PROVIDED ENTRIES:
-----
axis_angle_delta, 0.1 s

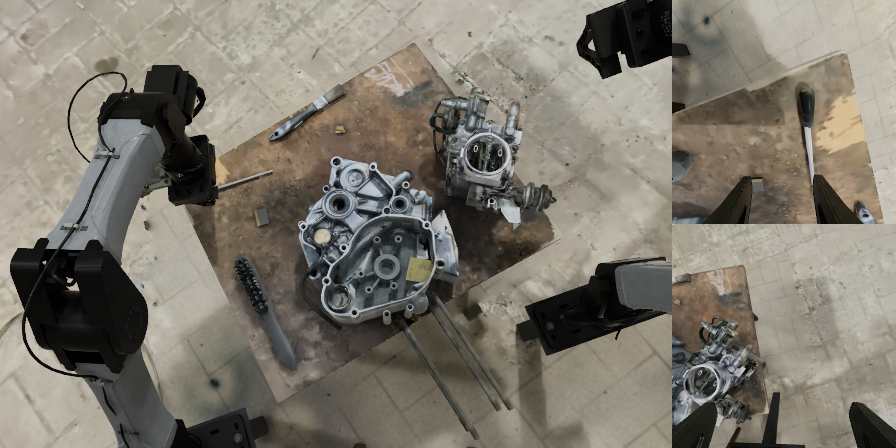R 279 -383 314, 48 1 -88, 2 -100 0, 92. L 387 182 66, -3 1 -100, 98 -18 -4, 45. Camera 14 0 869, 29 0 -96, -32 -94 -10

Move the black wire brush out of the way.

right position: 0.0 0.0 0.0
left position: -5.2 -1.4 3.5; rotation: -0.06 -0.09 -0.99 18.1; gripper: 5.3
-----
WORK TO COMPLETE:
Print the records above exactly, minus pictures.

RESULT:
axis_angle_delta, 0.1 s

R 279 -383 314, 48 1 -88, 2 -100 0, 92. L 387 182 66, -3 1 -100, 98 -18 -4, 45. Camera 14 0 869, 29 0 -96, -32 -94 -10

Move the black wire brush out of the way.

right position: 0.0 0.0 0.0
left position: -5.2 -1.4 3.5; rotation: -0.06 -0.09 -0.99 18.1; gripper: 5.3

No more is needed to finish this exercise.